Why it matters: Rapid transformations in technology are transforming sectors like manufacturing, driving the need for workers who possess the skills for increasingly technical jobs.
Axios' Erica Pandey and Mike Allen spoke with Ohio state Rep. Adam Mathews; Monica Posey, president at Cincinnati State Technical and Community College; Ohio Department of Higher Education chancellor Mike Duffey; Brendon Cull, president and CEO of the Cincinnati Regional Chamber; and Alain Bellemare, Delta Air Lines EVP and president-international, at the event.
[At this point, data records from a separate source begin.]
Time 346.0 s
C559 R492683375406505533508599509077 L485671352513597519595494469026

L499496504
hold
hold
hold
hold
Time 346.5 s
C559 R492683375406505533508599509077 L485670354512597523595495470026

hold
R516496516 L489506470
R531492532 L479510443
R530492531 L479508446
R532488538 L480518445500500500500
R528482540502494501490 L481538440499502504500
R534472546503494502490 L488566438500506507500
It was sponsored by GE Aerospace.
What they're saying: In the AI era, "what our manufacturing facilities and our normal types of businesses are going to have to navigate is how do we actually use the seed corn to build that next generation, rather than eating it now for short-term gain," Mathews said.
- "You have people coming in as entry level, and still need to learn how to weld, how to be an associate attorney, how to write sales copy … and if those things get outsourced to AI, we're not going to have the next generation of leadership."
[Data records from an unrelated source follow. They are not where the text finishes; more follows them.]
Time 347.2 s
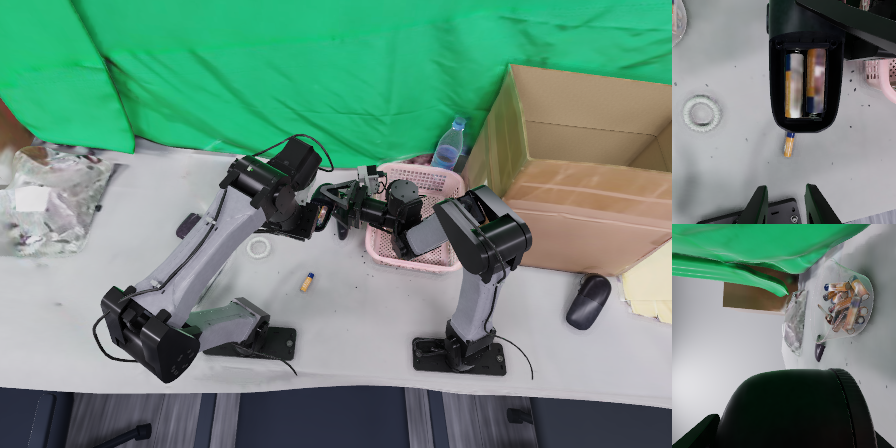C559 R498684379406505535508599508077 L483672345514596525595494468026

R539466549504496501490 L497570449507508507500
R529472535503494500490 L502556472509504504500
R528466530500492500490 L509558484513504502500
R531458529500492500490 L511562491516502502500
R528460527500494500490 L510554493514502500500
- "I do think there's going to be a lot of increase in manufacturing and increase in speed and efficiencies, because you can have AI help with routine maintenance. … But you're still going to need humans that know whether the AI is even spitting out something that makes sense, or if it's just slop."
State of play: Today, higher education students represent a wide age range, as educational and workforce development institutions increasingly offer upskilling and reskilling programs to broaden the workforce.
- "Our average student age is about 25, so we have just as many from high school as mature adults coming back to college," Posey said.
- "If you think about it, higher education has switched from an all-or-nothing, really get a degree, to now pieces that stack together for a complete education, and you're never really done – it is going to become lifelong learning," Duffey said.
Zoom out: Cincinnati, which has long been a hub for manufacturing, is focused on cultivating a strong sense of place in its bid to attract talent.
- "If as a community you're not investing in housing, and transportation, and arts and culture, and vibrancy, and the kind of pieces of the puzzle that make a city attractive, you're not going to win all of the rest of the workforce conversation either," Cull said.
The bottom line: Preparing and supporting strong talent is at the heart of success for many companies, and investing in the workforce is a key business strategy.
- "Delta is doing extremely well – it's doing well because it's powered by great people," Bellemare said.
- "It's all about talent, it's about people, it's about making sure that you have the right skill set in place to deliver to the customer expectations."
Content from the sponsored segment:
In a View From the Top conversation, GE Aerospace chairman and CEO Larry Culp shared that the GE Aerospace Foundation will launch a $30-million, multiyear skills training program to grow the advanced manufacturing workforce.
- "We're really doing this as part of an industry-wide effort to make sure that aerospace not only has the capacity but the capabilities to fulfill the missions that we see in front of us," Culp said.